Whisper Medium French
Property | Value |
---|---|
License | Apache 2.0 |
Training Dataset | Common Voice 11.0 |
Best WER Score | 11.14% (normalized) |
Framework | PyTorch |
What is whisper-medium-french?
Whisper-medium-french is a specialized speech recognition model fine-tuned from OpenAI's Whisper medium model, specifically optimized for French language transcription. This model achieves state-of-the-art performance with a normalized Word Error Rate (WER) of 11.14%, significantly improving upon the original Whisper medium model's performance on French content.
Implementation Details
The model was trained using a carefully crafted procedure with Adam optimizer, linear learning rate scheduling, and mixed precision training. Key training parameters include a learning rate of 1e-05, batch size of 32, and 5000 training steps with 500 warmup steps.

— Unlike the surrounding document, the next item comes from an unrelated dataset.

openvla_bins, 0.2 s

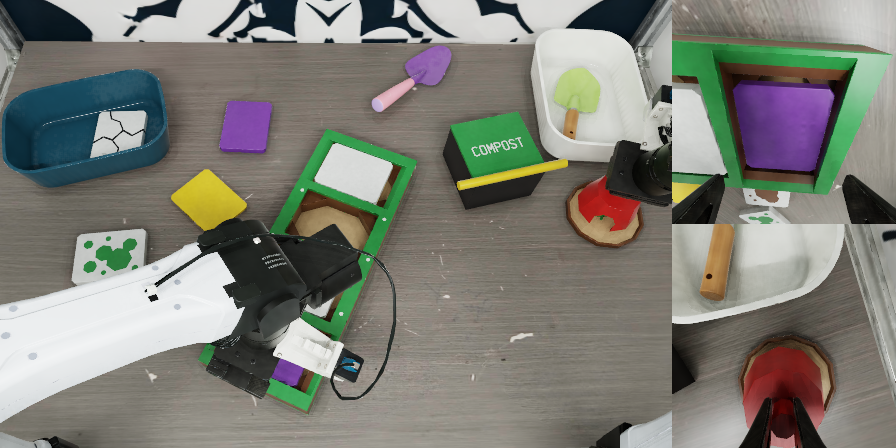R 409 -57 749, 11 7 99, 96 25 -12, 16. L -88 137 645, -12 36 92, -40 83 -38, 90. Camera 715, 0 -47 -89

- Native AMP mixed precision training
- Trained on Common Voice 11.0 dataset
- Achieves 15.89% raw WER and 11.14% normalized WER
- Implements Transformer architecture with PyTorch
Core Capabilities
- High-accuracy French speech transcription
- Improved performance over original Whisper medium model
- Robust handling of various French accents and speaking styles
- Optimized for production deployment
Frequently Asked Questions
Q: What makes this model unique?
This model achieves better performance than the original Whisper medium model on French transcription, with a normalized WER of 11.14% compared to the original 16.0% on Common Voice dataset.
Q: What are the recommended use cases?
The model is ideal for French speech transcription tasks, particularly in applications requiring high accuracy such as subtitle generation, meeting transcription, and voice command systems.